Interaction design is largely about the meaning that people assign to things and events, and how people try to express meanings. So to learn from any tool, interactive or not, go watch people using it. You’ll hear them talk to the tool. You’ll see them assign all sorts of surprising interpretations to shapes, colors, positioning, dings, dents and behaviors. You’ll see them fall in love with a thing as it becomes elegantly worn. You’ll see them come to hate a thing and choose to ignore it, sell it, or even smash it. And I guarantee you won’t have to do much of this before you encounter someone who makes a mental mapping you would never dream possible. And you’ll learn from that.
Marc Rettig, quoted in Designing for Interaction: Creating Smart Applications and Clever Devices by Dan Saffer, chapter 1
Earlier this evening, I asked a question:
Do interaction designers see what they do as a superset or a subset of HCI? Or is that the wrong question?
— Stefan Czerniawski (@pubstrat) January 18, 2011
It was prompted by reading the paragraph above and by reflecting that in my very limited dabblings in the literature, I am still finding it hard to find people who don’t slide immediately from interaction or service design to an assumption that we are solely or primarily in an online world. That rather splendid paragraph appears to make no such assumptio, but I suspect that will not prove to be the case for the book as a whole.
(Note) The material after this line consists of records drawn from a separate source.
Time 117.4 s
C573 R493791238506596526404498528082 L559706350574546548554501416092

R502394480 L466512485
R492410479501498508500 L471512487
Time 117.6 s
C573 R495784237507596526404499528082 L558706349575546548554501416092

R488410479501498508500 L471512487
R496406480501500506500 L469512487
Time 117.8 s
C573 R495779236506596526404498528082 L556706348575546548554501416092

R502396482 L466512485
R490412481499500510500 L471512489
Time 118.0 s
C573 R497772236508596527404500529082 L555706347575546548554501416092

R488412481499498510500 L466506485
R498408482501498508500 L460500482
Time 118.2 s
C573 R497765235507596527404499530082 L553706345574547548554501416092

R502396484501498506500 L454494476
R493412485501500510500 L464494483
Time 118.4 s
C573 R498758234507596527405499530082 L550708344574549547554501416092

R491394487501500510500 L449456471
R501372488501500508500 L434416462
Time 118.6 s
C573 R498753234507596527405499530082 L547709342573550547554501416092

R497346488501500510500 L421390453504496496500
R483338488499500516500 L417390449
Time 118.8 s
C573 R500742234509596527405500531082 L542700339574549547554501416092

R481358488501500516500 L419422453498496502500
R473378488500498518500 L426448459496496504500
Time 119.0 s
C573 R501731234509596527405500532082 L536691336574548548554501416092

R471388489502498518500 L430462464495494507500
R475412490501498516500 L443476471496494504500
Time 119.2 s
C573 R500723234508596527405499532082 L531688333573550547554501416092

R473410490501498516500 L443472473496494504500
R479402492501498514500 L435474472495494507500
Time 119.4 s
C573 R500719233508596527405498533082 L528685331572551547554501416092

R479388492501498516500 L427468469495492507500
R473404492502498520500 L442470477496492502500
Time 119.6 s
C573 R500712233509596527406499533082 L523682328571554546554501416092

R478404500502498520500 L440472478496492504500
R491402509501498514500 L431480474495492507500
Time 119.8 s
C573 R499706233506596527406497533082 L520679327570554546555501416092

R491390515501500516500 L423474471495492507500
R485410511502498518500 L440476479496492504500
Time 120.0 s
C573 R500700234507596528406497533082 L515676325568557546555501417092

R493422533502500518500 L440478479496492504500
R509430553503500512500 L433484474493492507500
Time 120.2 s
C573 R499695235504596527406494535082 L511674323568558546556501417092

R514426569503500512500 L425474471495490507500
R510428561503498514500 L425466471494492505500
Metatextual interaction design note: In the old days when you wanted to quote a paragraph from a book, you put the book down and wrote or typed out the paragraph. In these new modern times, you read the book on kindle and… have to write or type out the paragraph. Such is progress.
I think (hope) you’ll find the book isn’t only about the online world.!
Thanks for the reassurance – I am looking forward to reading more.